Reviewing John Williams’ recently reissued novel, Augustus – which tells the story of the famed Roman Emperor whose rise to power began when he was adopted by Julius Caesar – Daniel Mendelsohn ponders what connects it to Williams’ other two novels – Stoner, about an English professor, and Butcher’s Crossing, a Western:
The main theme at play in all three of Williams’s mature novels is in fact rather larger: it’s the discovery that, as Stoner puts it to the mistress he must abandon for the sake of his family and his job, “we are of the world, after all.” All of Williams’s work is preoccupied by the way in which, whatever our characters or desires may be, the lives we end up with are the often unexpected products of the friction between us and the world itself—whether that world is nature or culture, the deceptively Edenic expanses of the Colorado Territory or the narrow halls of a state university, the carnage of a buffalo hunt or the proscriptions of the Roman Senate.
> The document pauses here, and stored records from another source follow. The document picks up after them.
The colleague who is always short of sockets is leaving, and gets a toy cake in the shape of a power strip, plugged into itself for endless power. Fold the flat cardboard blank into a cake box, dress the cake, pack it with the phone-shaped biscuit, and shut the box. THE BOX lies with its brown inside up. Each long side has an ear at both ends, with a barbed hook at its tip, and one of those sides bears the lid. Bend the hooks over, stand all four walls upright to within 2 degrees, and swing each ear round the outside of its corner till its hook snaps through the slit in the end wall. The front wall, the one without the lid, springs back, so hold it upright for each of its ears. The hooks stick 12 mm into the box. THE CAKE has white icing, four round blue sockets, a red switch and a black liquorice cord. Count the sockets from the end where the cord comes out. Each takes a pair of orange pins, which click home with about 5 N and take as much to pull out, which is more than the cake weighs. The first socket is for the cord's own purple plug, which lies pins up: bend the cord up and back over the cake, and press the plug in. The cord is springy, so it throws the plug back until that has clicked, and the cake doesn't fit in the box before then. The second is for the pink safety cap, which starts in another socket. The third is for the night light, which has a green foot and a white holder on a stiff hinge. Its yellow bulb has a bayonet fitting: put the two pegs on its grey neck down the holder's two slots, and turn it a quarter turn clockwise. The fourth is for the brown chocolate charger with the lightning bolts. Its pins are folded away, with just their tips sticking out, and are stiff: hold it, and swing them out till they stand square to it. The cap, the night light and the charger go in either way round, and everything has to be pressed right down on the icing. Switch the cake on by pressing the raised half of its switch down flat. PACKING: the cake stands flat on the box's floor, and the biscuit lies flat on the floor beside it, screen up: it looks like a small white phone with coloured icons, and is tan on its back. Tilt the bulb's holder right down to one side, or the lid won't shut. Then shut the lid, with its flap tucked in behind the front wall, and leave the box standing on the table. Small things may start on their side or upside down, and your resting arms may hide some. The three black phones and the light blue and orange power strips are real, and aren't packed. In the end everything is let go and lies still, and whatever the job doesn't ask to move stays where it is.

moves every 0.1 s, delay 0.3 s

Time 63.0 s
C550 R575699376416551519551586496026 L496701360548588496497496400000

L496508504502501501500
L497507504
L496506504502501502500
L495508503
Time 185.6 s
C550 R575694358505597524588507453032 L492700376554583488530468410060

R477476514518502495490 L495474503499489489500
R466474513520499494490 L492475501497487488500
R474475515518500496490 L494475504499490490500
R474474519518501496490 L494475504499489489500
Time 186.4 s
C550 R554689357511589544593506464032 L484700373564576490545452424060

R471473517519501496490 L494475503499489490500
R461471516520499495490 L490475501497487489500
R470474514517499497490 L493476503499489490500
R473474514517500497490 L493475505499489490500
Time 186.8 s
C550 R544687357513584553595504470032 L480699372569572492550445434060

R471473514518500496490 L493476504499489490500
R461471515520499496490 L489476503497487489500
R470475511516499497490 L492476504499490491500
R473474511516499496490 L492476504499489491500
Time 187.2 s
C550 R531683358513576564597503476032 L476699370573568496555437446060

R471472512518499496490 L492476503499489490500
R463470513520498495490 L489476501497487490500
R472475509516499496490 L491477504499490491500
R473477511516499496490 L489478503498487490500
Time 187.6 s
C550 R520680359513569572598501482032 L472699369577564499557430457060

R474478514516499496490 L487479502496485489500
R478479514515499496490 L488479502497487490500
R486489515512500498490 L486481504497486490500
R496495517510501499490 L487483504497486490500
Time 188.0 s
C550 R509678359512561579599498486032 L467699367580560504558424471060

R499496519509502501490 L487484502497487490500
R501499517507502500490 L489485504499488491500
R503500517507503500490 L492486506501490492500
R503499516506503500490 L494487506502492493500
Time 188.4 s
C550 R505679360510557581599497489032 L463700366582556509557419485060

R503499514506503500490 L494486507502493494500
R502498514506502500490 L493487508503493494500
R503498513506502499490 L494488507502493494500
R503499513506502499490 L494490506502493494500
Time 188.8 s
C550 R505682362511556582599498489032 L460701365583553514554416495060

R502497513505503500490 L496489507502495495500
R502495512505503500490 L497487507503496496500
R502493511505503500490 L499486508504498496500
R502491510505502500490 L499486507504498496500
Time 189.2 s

At one point in Augustus a visitor to Rome asks Octavian’s boyhood tutor what the young leader is like, and the elderly Greek sage replies, “He will become what he will become, out of the force of his person and the accident of his fate.”
An inescapable and sober conclusion of all three novels is that the friction between “force of person” and “accident of fate” becomes, more often than not, erosion: a process that can blur the image we had of who we are, revealing in its place a stranger.